My consultancy work was concentrated on themes of gender mainstreaming, poverty reduction, good governance, capacity building, partnership, monitoring and evaluation and youth development. I have also garnered substantive experience in policy analysis and development planning through my work as a policy advisor for the Palestinian Ministry of planning. I contributed as a senior gender researcher to the production of the annual Palestinian Human Development Reports (PHDR) during the period 1998-2006.

Outputs 

  • Zelal Başak Kızılkan (February 2020): Turkey’s Resilience-Building Strategies for Syrian Refugees in the Field of Higher Education

  • Gendering the Triangular Relationship between Vulnerability, Resilience and Resistance: The Experiences of Displaced Syrian Refugees in Jordan. Published by HURST Books.

  • Syrian Men’s Disability and their Masculine Trajectories in the Context of Displacement in Jordan and Turkey – a revised version resubmitted to the International Journal of Middle East Women’s Studies;

  • The Methodological and Ethical Dilemmas of Studying the Resilience of Syrian Refugees.

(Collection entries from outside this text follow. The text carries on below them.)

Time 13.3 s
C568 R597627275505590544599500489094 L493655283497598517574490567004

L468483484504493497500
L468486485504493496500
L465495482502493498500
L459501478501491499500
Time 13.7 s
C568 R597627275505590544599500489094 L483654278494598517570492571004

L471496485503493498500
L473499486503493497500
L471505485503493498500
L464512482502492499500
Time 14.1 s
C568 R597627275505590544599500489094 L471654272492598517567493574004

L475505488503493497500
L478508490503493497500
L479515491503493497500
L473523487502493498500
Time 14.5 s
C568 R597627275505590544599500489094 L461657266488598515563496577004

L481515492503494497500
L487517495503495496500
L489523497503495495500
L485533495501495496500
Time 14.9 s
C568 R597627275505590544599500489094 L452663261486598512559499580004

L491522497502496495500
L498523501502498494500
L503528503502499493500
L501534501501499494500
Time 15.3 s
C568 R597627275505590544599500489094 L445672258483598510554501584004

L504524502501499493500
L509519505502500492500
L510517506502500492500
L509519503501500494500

Submitted to the journal of refugee Studies.

  • My Body is here and My Soul is Still there in Syria: The Emerging Performative Gender of Displaced Syrian Women in Southeast Turkey, an article to be published in a special issue journal by City Dublin University in fall 2020;

  • The Missing Masculinity in the Discourse of International Humanitarian Aid to Displaced Syrian Refugees, a piece published on the LSE Middle East Centre blog.

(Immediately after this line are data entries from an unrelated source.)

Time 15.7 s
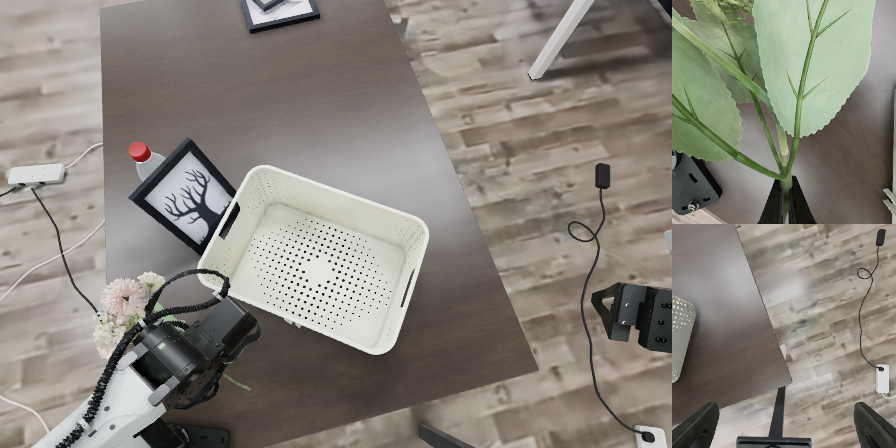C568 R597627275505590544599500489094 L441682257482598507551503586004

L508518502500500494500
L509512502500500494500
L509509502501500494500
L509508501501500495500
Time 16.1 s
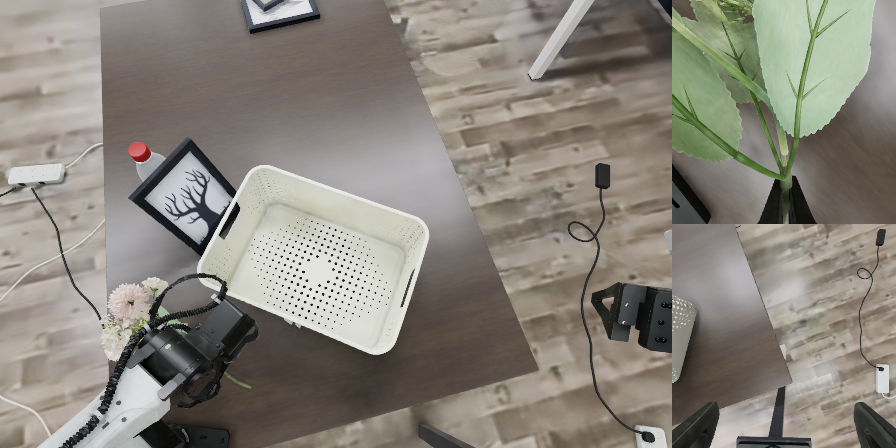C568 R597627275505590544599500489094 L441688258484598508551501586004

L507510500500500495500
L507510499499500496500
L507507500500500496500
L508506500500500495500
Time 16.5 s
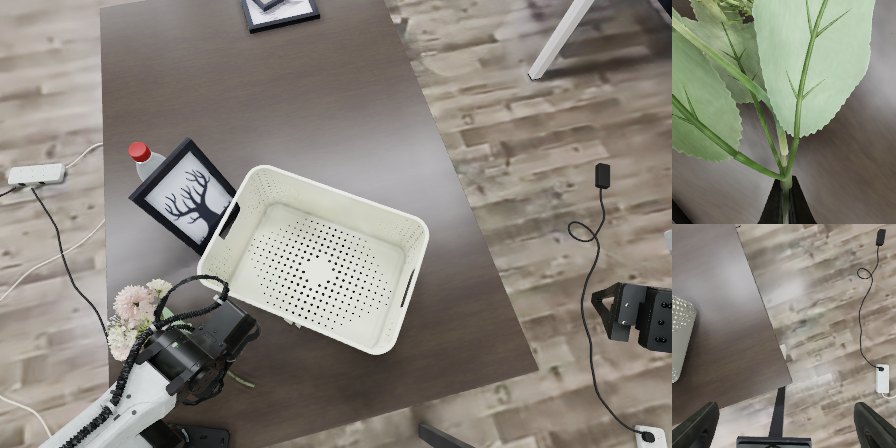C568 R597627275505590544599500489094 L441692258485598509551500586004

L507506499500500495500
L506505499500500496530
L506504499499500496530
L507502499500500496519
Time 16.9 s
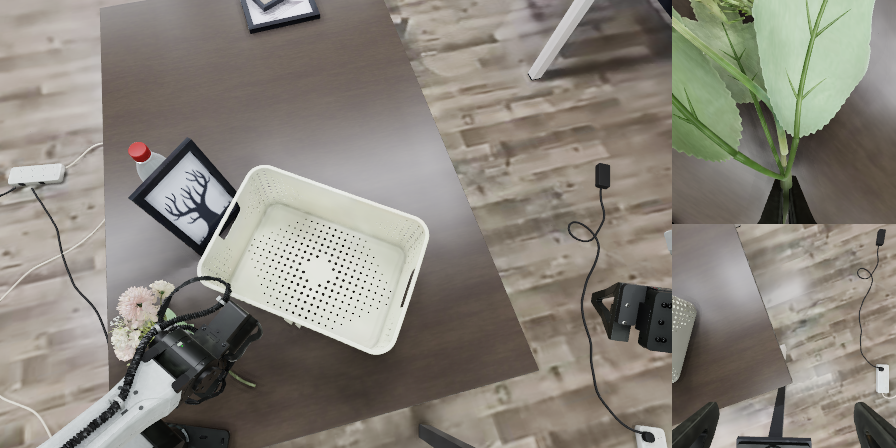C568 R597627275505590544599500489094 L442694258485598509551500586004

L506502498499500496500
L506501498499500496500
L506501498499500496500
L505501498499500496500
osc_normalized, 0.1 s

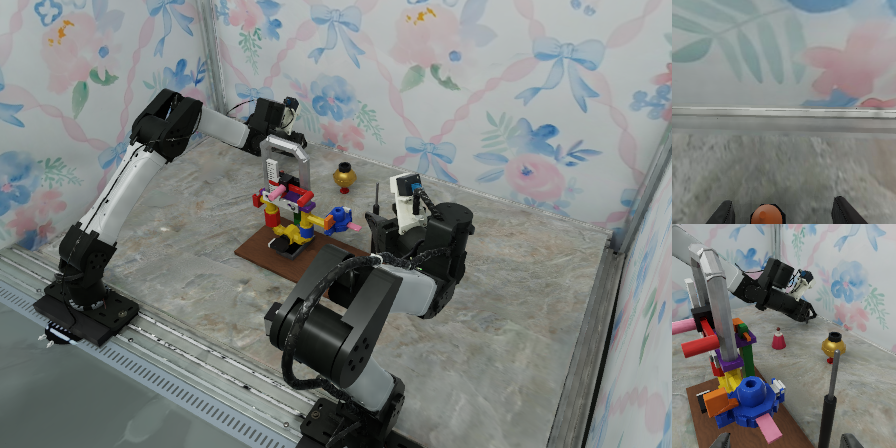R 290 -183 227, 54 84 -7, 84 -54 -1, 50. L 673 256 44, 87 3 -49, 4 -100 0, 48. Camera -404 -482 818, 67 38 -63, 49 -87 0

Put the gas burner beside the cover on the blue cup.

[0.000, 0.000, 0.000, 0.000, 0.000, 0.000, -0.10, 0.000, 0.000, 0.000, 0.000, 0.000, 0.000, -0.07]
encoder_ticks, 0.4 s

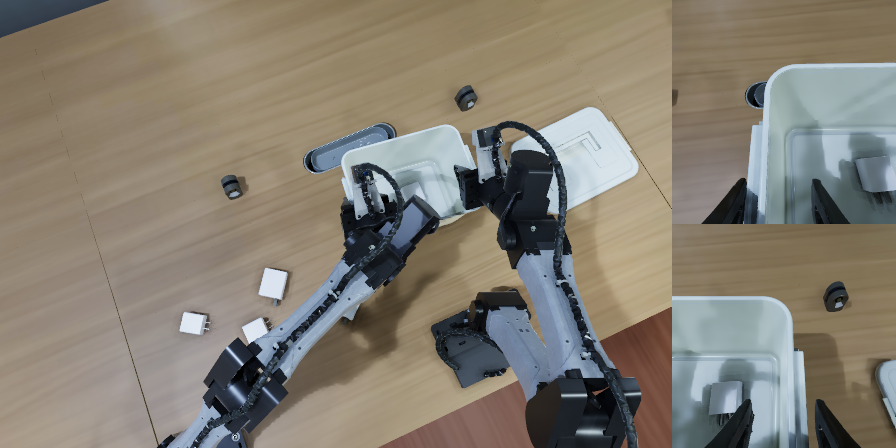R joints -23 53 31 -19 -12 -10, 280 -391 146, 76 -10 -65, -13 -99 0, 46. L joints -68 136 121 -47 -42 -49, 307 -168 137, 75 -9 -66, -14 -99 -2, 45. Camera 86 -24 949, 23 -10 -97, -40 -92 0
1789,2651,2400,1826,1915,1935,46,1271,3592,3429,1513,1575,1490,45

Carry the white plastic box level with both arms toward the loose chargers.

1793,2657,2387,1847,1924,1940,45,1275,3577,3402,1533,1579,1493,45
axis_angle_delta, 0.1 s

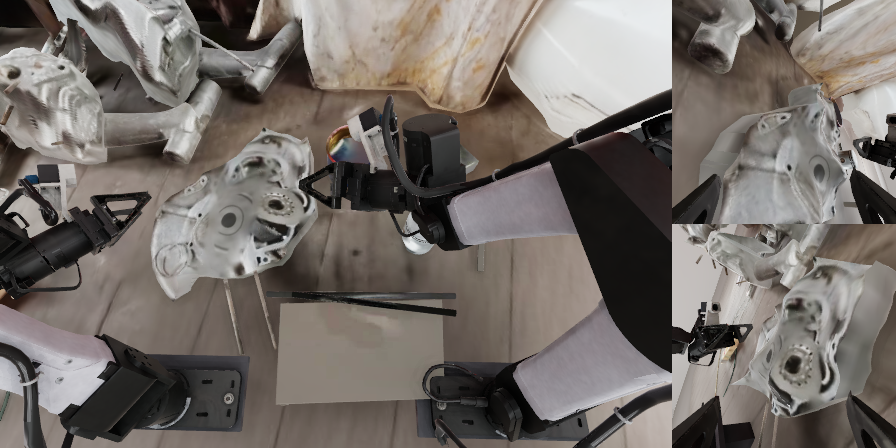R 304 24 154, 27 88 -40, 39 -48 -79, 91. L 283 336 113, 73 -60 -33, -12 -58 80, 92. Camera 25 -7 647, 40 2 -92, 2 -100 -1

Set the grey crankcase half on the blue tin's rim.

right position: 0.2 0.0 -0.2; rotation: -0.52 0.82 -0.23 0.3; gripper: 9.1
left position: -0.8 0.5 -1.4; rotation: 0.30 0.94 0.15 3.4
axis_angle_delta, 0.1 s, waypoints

  • Refugee Resilience Series on the LSE Middle East Centre Blog: this online series was produced as a follow up on the project’s workshop conducted 7-8 March 2019. Workshop participants contributed a piece based off their presentations, and helped enhance understanding of the workshop themes in a way that is relevant to a wide readership 

  • A paper by Zelal Basak Kizilkan from Mardin Artuklu University will be published by the LSE Middle East Centre. It will be titled ‘Turkey’s Resilience Building Strategies for Syrian Refugees in the Field of Higher Education’ which looks at Turkey’s resilience building plan in the field of education, opportunities and challenges that Syrian students face, including language, academic and financial barriers, as well as legal and bureaucratic issues.  

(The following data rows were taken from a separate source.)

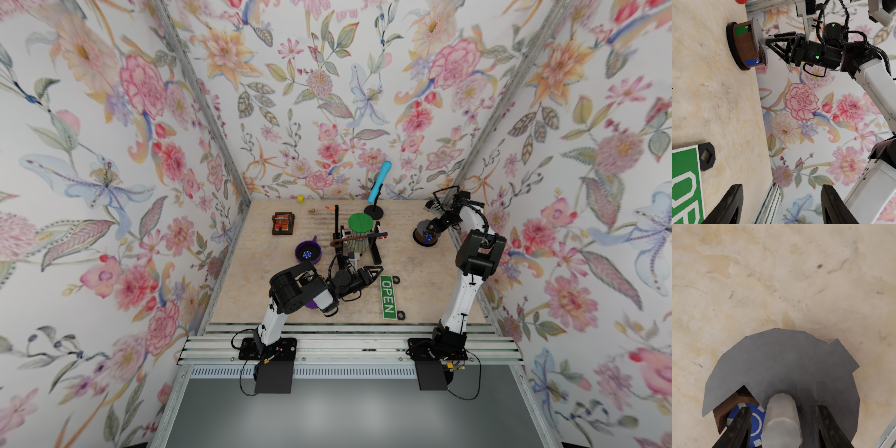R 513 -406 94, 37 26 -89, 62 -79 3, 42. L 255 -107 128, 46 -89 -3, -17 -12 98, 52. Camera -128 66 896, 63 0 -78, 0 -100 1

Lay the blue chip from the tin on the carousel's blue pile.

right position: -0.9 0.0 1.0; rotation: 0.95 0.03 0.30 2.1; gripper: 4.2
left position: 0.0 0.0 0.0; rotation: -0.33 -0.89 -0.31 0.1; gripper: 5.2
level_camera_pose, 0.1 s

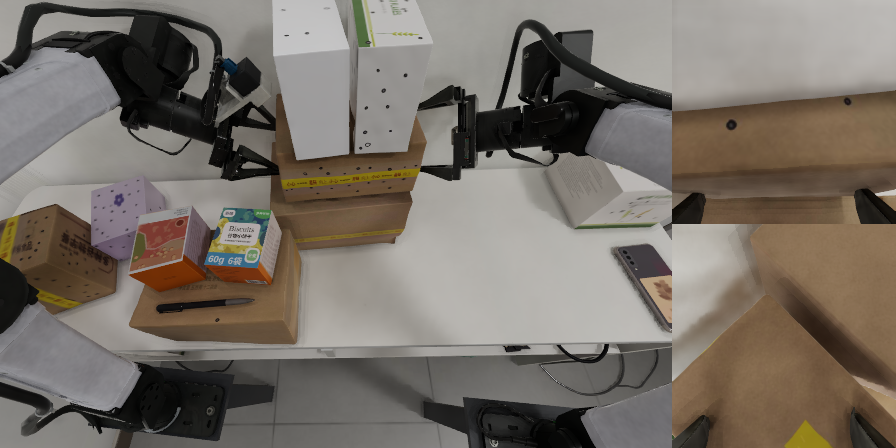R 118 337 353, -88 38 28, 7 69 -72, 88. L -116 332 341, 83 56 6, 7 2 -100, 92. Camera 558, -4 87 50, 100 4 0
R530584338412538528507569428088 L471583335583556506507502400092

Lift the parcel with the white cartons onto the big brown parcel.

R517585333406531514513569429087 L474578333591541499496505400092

  • A conference organised by LSE Middle East Centre, titled ‘Between Institutional Resilience to the Syrian Crisis and the Resilience of Refugees’. The conference featured 20 speakers working in academia, government, and non-profit organisations with refugees, were invited from across Europe and the Middle East. A total of 115 registered for the two day conference (7-8 March 2019)

  • Aitemad Matar presented research findings at a workshop titled Navigating Displacement and Humanitarian Responses: Discourses and Experiences of Syrian Refugees and Aid Providers in Jordan. The workshop was organised by the Department of Anthropology at Amsterdam University (15-16 March 2019).

  • Aitemad Matar presented a paper titled Gendering the Triangular Relationship between Vulnerability, Resilience, and Resistance: The Experiences of Displaced Syrian Refugees in Jordan at a workshop on the non-material dimensions of protracted displacement. The workshop was organised by the Department of Geography at King’s College London, with audience members representing international NGOs and humanitarian organisations targeting refugees worldwide (26 March 2019).

  • Aitemad Matar presented research findings on the dynamics of resilience to humanitarian crisis among Syrian refugees in Jordan and Turkey, at the 5th China and MENA Conference that took place at Shanghai University, China (17 –18 May, 2019).

  • Aitemad Matar presented a paper on the resilience of Syrian refugees in Jordan in a workshop on ''Livelihoods and Economic Inclusion of Syrian Refugees in Host Countries,'' organised by the Christ Church College, Oxford Department of International Development at University of Oxford (14 June 2019).

  • Aitemad Matar participated at a workshop organised by Dublin City University to present a research paper on the emerging gender performativity within the context of displacement. Seven researchers from USA, Europe and the Middle East joined the workshop to discuss issues related to gender, displacement, resilience and resistance (25-26th November 2019).